Plenaire vergadering van donderdag 18 november 2021: mondelinge vragen
Mondelinge vraag over de schermutselingen tussen Armeense en Azerbeidzjaanse strijdkrachten
Enkel het gesproken woord telt
Op 15 en 16 november waren er schermutselingen tussen Armeense en Azerbeidzjaanse strijdkrachten langs hun grens. Toen we effectief samenzaten voor de bespreking van de algemene beleidsnota.
De partijen geven elkaar de schuld voor deze confrontaties, die de grootste zijn sinds het akkoord over het staakt-het-vuren op 9 november 2020. Zoals u weet, zijn er sinds afgelopen mei verschillende gewelddadige confrontaties geweest in de regio.
Voor de internationale gemeenschap is het moeilijk om een duidelijk beeld te krijgen van de situatie.
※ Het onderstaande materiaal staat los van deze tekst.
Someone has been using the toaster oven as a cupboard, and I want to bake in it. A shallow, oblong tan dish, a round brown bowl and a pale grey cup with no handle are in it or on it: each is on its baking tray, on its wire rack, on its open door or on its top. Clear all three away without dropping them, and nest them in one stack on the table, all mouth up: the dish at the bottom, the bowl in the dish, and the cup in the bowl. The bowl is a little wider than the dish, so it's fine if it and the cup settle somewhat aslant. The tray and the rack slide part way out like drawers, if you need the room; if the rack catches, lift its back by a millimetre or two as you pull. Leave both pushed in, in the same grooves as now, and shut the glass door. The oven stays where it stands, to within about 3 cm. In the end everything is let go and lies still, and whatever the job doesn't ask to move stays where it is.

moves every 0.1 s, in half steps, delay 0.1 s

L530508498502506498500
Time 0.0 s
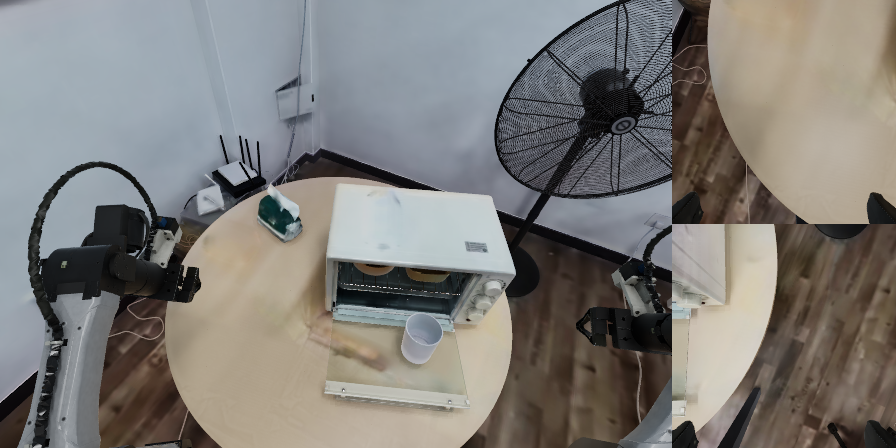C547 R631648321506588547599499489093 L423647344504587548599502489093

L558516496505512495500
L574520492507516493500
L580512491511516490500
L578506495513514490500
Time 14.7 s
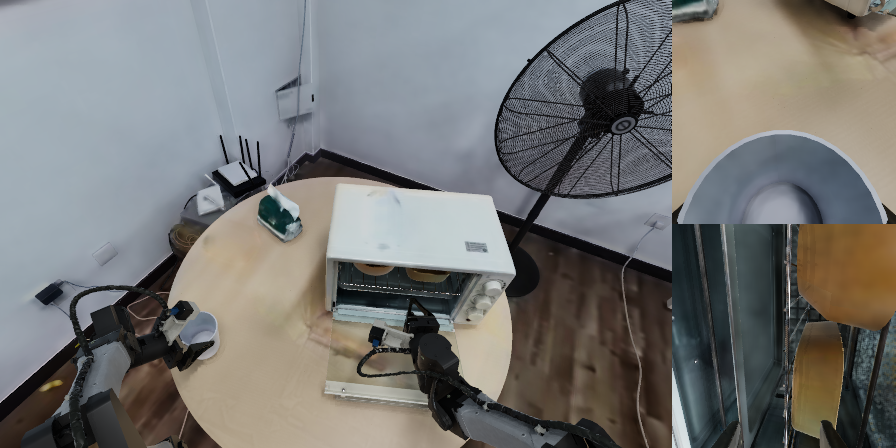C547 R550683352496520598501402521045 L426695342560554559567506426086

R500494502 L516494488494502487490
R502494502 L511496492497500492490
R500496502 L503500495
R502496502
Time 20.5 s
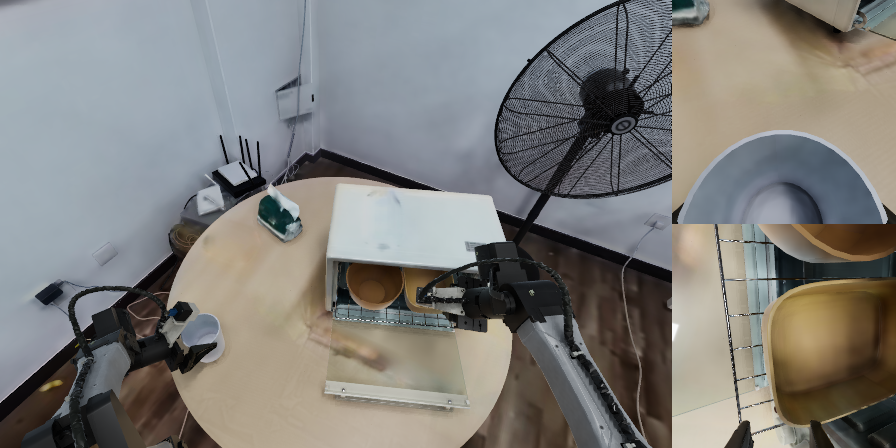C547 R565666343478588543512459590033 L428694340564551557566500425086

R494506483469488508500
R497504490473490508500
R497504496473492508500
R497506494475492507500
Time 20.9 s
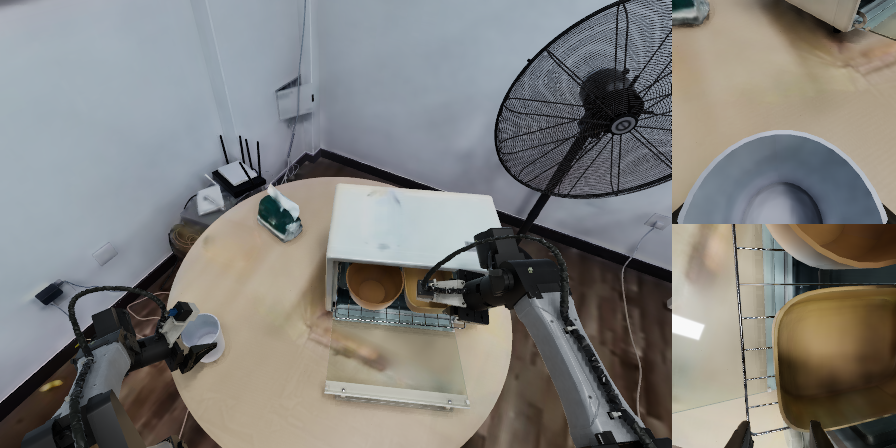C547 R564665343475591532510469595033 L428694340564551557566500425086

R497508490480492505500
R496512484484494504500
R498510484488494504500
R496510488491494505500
Volgens de informatie die de autoriteiten aan beide zijden hebben verstrekt, zijn er verschillende slachtoffers.
De covoorzitters van de groep van Minsk hebben onmiddellijk opgeroepen tot de-escalatie, naleving van het akkoord van 9 november en tot hervatting van de onderhandelingen.
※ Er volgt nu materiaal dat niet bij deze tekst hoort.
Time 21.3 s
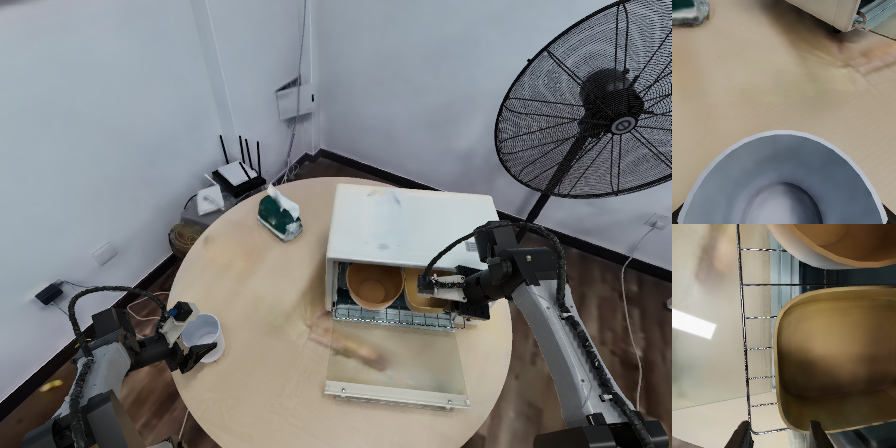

Na contacten tussen de Russische minister van Defensie Shoygu en zijn Armeense en Azerbeidzjaanse ambtgenoten werd tussen beide partijen een overeenkomst bereikt om de vijandelijkheden op 16 november om 18.30 uur plaatselijke tijd te beëindigen.
De Russische president had over deze kwestie ook telefonisch contact met de eerste minister van Armenië en de president van Azerbeidzjan.
Ons land veroordeelt deze confrontaties en roept de partijen op tot de-escalatie. Zoals ik dinsdag in de commissie heb gezegd, is het noodzakelijk om terug te keren naar de onderhandelingstafel en te werken aan een duurzame vrede. De verschillende onopgeloste kwesties, zoals de afbakening en demarcatie van de grens tussen Armenië en Azerbeidzjan, die dateert uit het Sovjettijdperk, moeten dringend worden aangepakt.
Ook de Europese Unie heeft een rol te spelen. De voorzitter van de Europese Raad, Charles Michel, heeft zowel de Armeense eerste minister als de Azerbeidzjaanse president in een telefoongesprek opgeroepen tot een de-escalatie, en tot bemiddeling.
De top van het Oostelijk Partnerschap op 15 december in Brussel zal, hopelijk, ook een gelegenheid zijn om de directe dialoog tussen de twee landen te bevorderen.
Ik dank u.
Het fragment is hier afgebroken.